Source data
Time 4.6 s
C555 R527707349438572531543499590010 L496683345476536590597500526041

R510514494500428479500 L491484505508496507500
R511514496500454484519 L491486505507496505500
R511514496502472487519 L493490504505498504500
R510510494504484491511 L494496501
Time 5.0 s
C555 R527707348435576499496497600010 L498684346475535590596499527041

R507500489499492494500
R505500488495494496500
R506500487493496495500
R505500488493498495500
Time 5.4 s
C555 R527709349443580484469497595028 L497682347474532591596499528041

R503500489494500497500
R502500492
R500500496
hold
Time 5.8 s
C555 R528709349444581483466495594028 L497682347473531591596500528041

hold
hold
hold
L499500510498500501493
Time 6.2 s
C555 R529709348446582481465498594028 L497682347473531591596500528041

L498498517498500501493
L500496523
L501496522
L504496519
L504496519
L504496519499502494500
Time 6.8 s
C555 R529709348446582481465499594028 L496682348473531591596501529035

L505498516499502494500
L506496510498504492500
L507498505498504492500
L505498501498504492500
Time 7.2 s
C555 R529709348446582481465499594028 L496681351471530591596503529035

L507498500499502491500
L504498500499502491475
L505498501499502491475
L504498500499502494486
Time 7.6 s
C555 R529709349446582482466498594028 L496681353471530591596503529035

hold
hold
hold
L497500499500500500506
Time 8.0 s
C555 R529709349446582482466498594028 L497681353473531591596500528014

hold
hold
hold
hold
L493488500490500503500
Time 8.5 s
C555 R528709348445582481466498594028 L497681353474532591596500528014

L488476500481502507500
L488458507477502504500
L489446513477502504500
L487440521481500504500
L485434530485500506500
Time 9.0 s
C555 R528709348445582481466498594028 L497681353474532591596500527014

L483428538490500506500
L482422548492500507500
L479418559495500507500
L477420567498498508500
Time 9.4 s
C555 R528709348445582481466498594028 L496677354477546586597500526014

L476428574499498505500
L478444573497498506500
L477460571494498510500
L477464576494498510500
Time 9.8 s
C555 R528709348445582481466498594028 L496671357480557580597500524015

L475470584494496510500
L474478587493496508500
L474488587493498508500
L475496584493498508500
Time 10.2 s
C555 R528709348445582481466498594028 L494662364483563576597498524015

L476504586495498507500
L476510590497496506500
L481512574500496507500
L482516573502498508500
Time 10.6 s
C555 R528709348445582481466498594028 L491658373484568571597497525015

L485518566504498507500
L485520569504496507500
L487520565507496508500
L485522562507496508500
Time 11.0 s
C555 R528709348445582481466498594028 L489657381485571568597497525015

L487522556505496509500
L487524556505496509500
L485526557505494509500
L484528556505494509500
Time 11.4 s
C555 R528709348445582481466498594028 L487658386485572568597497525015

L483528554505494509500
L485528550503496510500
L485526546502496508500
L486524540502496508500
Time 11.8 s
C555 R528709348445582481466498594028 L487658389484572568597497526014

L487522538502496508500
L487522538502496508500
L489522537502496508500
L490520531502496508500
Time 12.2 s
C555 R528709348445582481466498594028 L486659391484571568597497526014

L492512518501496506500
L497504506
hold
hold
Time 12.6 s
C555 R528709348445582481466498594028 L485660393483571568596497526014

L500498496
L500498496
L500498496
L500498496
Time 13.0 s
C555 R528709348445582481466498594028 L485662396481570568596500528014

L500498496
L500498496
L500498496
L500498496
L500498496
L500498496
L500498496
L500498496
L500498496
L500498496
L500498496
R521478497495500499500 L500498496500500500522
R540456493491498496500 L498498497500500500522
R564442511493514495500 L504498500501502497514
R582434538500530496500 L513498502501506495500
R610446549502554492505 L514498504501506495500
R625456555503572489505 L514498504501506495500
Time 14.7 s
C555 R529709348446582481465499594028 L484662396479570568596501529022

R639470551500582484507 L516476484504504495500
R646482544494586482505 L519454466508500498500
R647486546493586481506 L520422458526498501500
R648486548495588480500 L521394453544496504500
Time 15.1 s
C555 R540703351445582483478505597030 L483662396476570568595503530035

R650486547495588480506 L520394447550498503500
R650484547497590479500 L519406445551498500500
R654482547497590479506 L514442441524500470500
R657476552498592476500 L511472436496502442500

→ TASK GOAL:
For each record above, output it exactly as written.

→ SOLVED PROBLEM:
Time 4.6 s
C555 R527707349438572531543499590010 L496683345476536590597500526041

R510514494500428479500 L491484505508496507500
R511514496500454484519 L491486505507496505500
R511514496502472487519 L493490504505498504500
R510510494504484491511 L494496501
Time 5.0 s
C555 R527707348435576499496497600010 L498684346475535590596499527041

R507500489499492494500
R505500488495494496500
R506500487493496495500
R505500488493498495500
Time 5.4 s
C555 R527709349443580484469497595028 L497682347474532591596499528041

R503500489494500497500
R502500492
R500500496
hold
Time 5.8 s
C555 R528709349444581483466495594028 L497682347473531591596500528041

hold
hold
hold
L499500510498500501493
Time 6.2 s
C555 R529709348446582481465498594028 L497682347473531591596500528041

L498498517498500501493
L500496523
L501496522
L504496519
L504496519
L504496519499502494500
Time 6.8 s
C555 R529709348446582481465499594028 L496682348473531591596501529035

L505498516499502494500
L506496510498504492500
L507498505498504492500
L505498501498504492500
Time 7.2 s
C555 R529709348446582481465499594028 L496681351471530591596503529035

L507498500499502491500
L504498500499502491475
L505498501499502491475
L504498500499502494486
Time 7.6 s
C555 R529709349446582482466498594028 L496681353471530591596503529035

hold
hold
hold
L497500499500500500506
Time 8.0 s
C555 R529709349446582482466498594028 L497681353473531591596500528014

hold
hold
hold
hold
L493488500490500503500
Time 8.5 s
C555 R528709348445582481466498594028 L497681353474532591596500528014

L488476500481502507500
L488458507477502504500
L489446513477502504500
L487440521481500504500
L485434530485500506500
Time 9.0 s
C555 R528709348445582481466498594028 L497681353474532591596500527014

L483428538490500506500
L482422548492500507500
L479418559495500507500
L477420567498498508500
Time 9.4 s
C555 R528709348445582481466498594028 L496677354477546586597500526014

L476428574499498505500
L478444573497498506500
L477460571494498510500
L477464576494498510500
Time 9.8 s
C555 R528709348445582481466498594028 L496671357480557580597500524015

L475470584494496510500
L474478587493496508500
L474488587493498508500
L475496584493498508500
Time 10.2 s
C555 R528709348445582481466498594028 L494662364483563576597498524015

L476504586495498507500
L476510590497496506500
L481512574500496507500
L482516573502498508500
Time 10.6 s
C555 R528709348445582481466498594028 L491658373484568571597497525015

L485518566504498507500
L485520569504496507500
L487520565507496508500
L485522562507496508500
Time 11.0 s
C555 R528709348445582481466498594028 L489657381485571568597497525015

L487522556505496509500
L487524556505496509500
L485526557505494509500
L484528556505494509500
Time 11.4 s
C555 R528709348445582481466498594028 L487658386485572568597497525015

L483528554505494509500
L485528550503496510500
L485526546502496508500
L486524540502496508500
Time 11.8 s
C555 R528709348445582481466498594028 L487658389484572568597497526014

L487522538502496508500
L487522538502496508500
L489522537502496508500
L490520531502496508500
Time 12.2 s
C555 R528709348445582481466498594028 L486659391484571568597497526014

L492512518501496506500
L497504506
hold
hold
Time 12.6 s
C555 R528709348445582481466498594028 L485660393483571568596497526014

L500498496
L500498496
L500498496
L500498496
Time 13.0 s
C555 R528709348445582481466498594028 L485662396481570568596500528014

L500498496
L500498496
L500498496
L500498496
L500498496
L500498496
L500498496
L500498496
L500498496
L500498496
L500498496
R521478497495500499500 L500498496500500500522
R540456493491498496500 L498498497500500500522
R564442511493514495500 L504498500501502497514
R582434538500530496500 L513498502501506495500
R610446549502554492505 L514498504501506495500
R625456555503572489505 L514498504501506495500
Time 14.7 s
C555 R529709348446582481465499594028 L484662396479570568596501529022

R639470551500582484507 L516476484504504495500
R646482544494586482505 L519454466508500498500
R647486546493586481506 L520422458526498501500
R648486548495588480500 L521394453544496504500
Time 15.1 s
C555 R540703351445582483478505597030 L483662396476570568595503530035

R650486547495588480506 L520394447550498503500
R650484547497590479500 L519406445551498500500
R654482547497590479506 L514442441524500470500
R657476552498592476500 L511472436496502442500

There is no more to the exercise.